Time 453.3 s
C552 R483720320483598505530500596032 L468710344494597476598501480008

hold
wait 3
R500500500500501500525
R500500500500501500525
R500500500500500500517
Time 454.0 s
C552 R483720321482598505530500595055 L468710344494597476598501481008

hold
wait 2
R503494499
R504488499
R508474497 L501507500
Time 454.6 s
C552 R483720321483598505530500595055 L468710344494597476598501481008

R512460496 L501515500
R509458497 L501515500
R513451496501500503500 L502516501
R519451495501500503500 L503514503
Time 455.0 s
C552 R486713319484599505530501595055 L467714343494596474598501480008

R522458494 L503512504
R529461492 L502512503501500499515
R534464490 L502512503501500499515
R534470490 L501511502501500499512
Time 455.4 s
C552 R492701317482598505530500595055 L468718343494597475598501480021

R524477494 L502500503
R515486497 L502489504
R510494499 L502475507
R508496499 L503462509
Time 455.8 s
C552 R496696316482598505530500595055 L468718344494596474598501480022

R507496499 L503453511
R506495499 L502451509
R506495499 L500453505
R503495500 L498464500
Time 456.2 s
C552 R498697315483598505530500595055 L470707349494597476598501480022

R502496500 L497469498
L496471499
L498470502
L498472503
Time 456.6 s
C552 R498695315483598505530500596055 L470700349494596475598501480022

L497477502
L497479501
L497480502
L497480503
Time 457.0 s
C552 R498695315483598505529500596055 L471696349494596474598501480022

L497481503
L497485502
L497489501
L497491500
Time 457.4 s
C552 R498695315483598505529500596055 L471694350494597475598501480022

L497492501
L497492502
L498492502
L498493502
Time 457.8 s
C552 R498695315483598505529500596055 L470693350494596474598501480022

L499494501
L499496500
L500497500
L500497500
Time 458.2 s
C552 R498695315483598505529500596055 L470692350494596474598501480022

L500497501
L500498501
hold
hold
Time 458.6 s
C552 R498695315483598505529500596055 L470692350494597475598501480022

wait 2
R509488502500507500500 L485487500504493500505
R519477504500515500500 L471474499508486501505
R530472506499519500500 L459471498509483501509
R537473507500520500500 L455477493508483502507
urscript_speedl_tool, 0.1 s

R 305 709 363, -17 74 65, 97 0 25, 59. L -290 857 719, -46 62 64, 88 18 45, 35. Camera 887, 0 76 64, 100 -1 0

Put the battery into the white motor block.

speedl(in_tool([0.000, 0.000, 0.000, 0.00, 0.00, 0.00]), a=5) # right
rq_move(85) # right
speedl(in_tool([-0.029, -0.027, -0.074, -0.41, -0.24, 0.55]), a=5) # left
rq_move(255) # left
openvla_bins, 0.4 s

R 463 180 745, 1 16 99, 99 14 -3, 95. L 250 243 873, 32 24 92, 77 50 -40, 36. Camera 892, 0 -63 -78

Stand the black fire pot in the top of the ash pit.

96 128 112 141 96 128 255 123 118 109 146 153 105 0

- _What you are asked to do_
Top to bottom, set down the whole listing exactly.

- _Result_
Time 453.3 s
C552 R483720320483598505530500596032 L468710344494597476598501480008

hold
wait 3
R500500500500501500525
R500500500500501500525
R500500500500500500517
Time 454.0 s
C552 R483720321482598505530500595055 L468710344494597476598501481008

hold
wait 2
R503494499
R504488499
R508474497 L501507500
Time 454.6 s
C552 R483720321483598505530500595055 L468710344494597476598501481008

R512460496 L501515500
R509458497 L501515500
R513451496501500503500 L502516501
R519451495501500503500 L503514503
Time 455.0 s
C552 R486713319484599505530501595055 L467714343494596474598501480008

R522458494 L503512504
R529461492 L502512503501500499515
R534464490 L502512503501500499515
R534470490 L501511502501500499512
Time 455.4 s
C552 R492701317482598505530500595055 L468718343494597475598501480021

R524477494 L502500503
R515486497 L502489504
R510494499 L502475507
R508496499 L503462509
Time 455.8 s
C552 R496696316482598505530500595055 L468718344494596474598501480022

R507496499 L503453511
R506495499 L502451509
R506495499 L500453505
R503495500 L498464500
Time 456.2 s
C552 R498697315483598505530500595055 L470707349494597476598501480022

R502496500 L497469498
L496471499
L498470502
L498472503
Time 456.6 s
C552 R498695315483598505530500596055 L470700349494596475598501480022

L497477502
L497479501
L497480502
L497480503
Time 457.0 s
C552 R498695315483598505529500596055 L471696349494596474598501480022

L497481503
L497485502
L497489501
L497491500
Time 457.4 s
C552 R498695315483598505529500596055 L471694350494597475598501480022

L497492501
L497492502
L498492502
L498493502
Time 457.8 s
C552 R498695315483598505529500596055 L470693350494596474598501480022

L499494501
L499496500
L500497500
L500497500
Time 458.2 s
C552 R498695315483598505529500596055 L470692350494596474598501480022

L500497501
L500498501
hold
hold
Time 458.6 s
C552 R498695315483598505529500596055 L470692350494597475598501480022

wait 2
R509488502500507500500 L485487500504493500505
R519477504500515500500 L471474499508486501505
R530472506499519500500 L459471498509483501509
R537473507500520500500 L455477493508483502507
urscript_speedl_tool, 0.1 s

R 305 709 363, -17 74 65, 97 0 25, 59. L -290 857 719, -46 62 64, 88 18 45, 35. Camera 887, 0 76 64, 100 -1 0

Put the battery into the white motor block.

speedl(in_tool([0.000, 0.000, 0.000, 0.00, 0.00, 0.00]), a=5) # right
rq_move(85) # right
speedl(in_tool([-0.029, -0.027, -0.074, -0.41, -0.24, 0.55]), a=5) # left
rq_move(255) # left
openvla_bins, 0.4 s

R 463 180 745, 1 16 99, 99 14 -3, 95. L 250 243 873, 32 24 92, 77 50 -40, 36. Camera 892, 0 -63 -78

Stand the black fire pot in the top of the ash pit.

96 128 112 141 96 128 255 123 118 109 146 153 105 0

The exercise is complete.